Solution: Steps of construction:

1. Draw angle BAC = 50o such that AB = 5 cm and AC = 7 cm.

Cut an arc through C at an angle of 50os

2. Draw a straight line passing through C and the arc. This line will be parallel to AB since ∠CAB =∠RCA=50o

3. Alternate angles are equal; therefore the line is parallel to AB.

4. Again through B, cut an arc at an angle of 50o and draw a line passing through B and this arc and say this intersects the line drawn parallel to AB at D.

5. ∠SBA =∠BAC = 50o, since they are alternate angles.

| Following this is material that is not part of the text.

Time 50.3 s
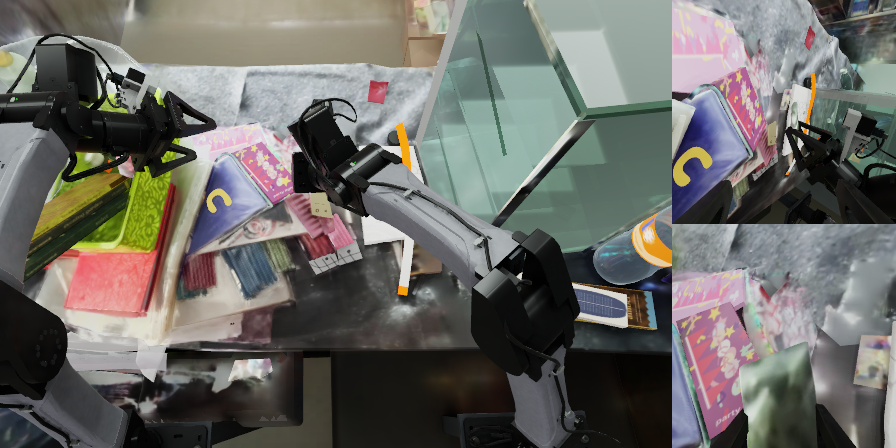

Therefore BD parallel to AC

6. Also we can measure BD = 7 cm and CD = 5 cm.

2. Draw a line PQ.  Draw another line parallel to PQ at a distance of 3 cm from it.

Solution: Steps of construction:

1. Draw a line PQ.

2. Take any two points A and B on the line.

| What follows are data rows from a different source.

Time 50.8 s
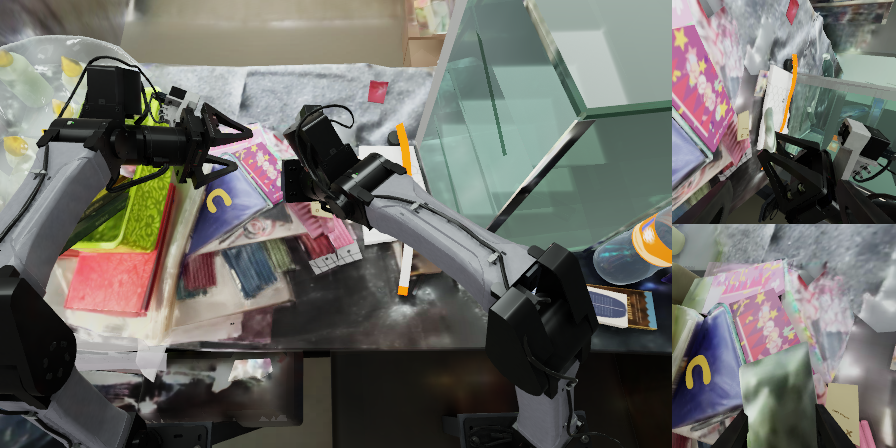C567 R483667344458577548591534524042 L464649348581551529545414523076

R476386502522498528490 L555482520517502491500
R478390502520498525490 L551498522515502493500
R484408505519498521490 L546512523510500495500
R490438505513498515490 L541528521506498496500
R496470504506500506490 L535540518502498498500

3. Construct ∠PBF = 90o and ∠QAE = 90o

4. With A as center and radius 3 cm cut AE at C.

5. With B as center and radius 3 cm cut BF at D.

6. Join CD and produce it on either side to get the required line parallel to AB and at a distance of 3 cm from it.

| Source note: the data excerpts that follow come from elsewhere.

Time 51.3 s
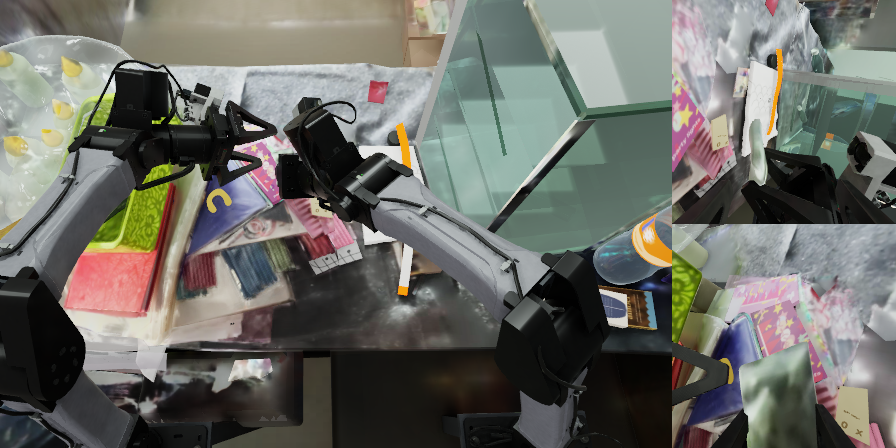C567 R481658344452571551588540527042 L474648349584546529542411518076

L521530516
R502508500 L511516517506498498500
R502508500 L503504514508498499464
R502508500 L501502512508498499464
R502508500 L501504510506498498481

3. Take any three non-collinear points A, B, C and draw ∠ABC. Through each vertex of the triangle, draw a line parallel to the opposite side.

Solution: Steps of construction:

1. Mark three non collinear points A, B and C such that none of them lie on the same line.

2. Join AB, BC and CA to form triangle ABC.

3. Parallel line to AC

4. With A as center, draw an arc cutting AC and AB at T and U, respectively.

5. With center B and the same radius as in the previous step, draw an arc on the opposite side of AB to cut AB at X.

6. With center X and radius equal to TU, draw an arc cutting the arc drawn in the previous step at Y.

7. Join BY and produce in both directions to obtain the line parallel to AC.

Parallel line to AB:

8. With B as center, draw an arc cutting BC and BA at W and V, respectively.

9. With center C and the same radius as in the previous step, draw an arc on the opposite side of BC to cut BC at P.

10. With center P and radius equal to WV, draw an arc cutting the arc drawn in the previous step at Q.

11. Join CQ and produce in both directions to obtain the line parallel to AB.

Parallel line to BC:

12. With B as center, draw an arc cutting BC and BA at W and V, respectively (already drawn).

13. With center A and the same radius as in the previous step, draw an arc on the opposite side of AB to cut AB at R.

14. With center R and radius equal to WV, draw an arc cutting the arc drawn in the previous step at S.

15. Join AS and produce in both directions to obtain the line parallel to BC.

4. Draw two parallel lines at a distance of 5cm apart.

Solution: Steps of construction:

1. Draw a line PQ.

2. Take any two points A and B on the line.

3. Construct ∠PBF = 90o and ∠QAE = 90o

4. With A as center and radius 5 cm cut AE at C.

5. With B as center and radius 5 cm cut BF at D.

6. Join CD and produce it on either side to get the required line parallel to AB and at a distance of 5 cm from it.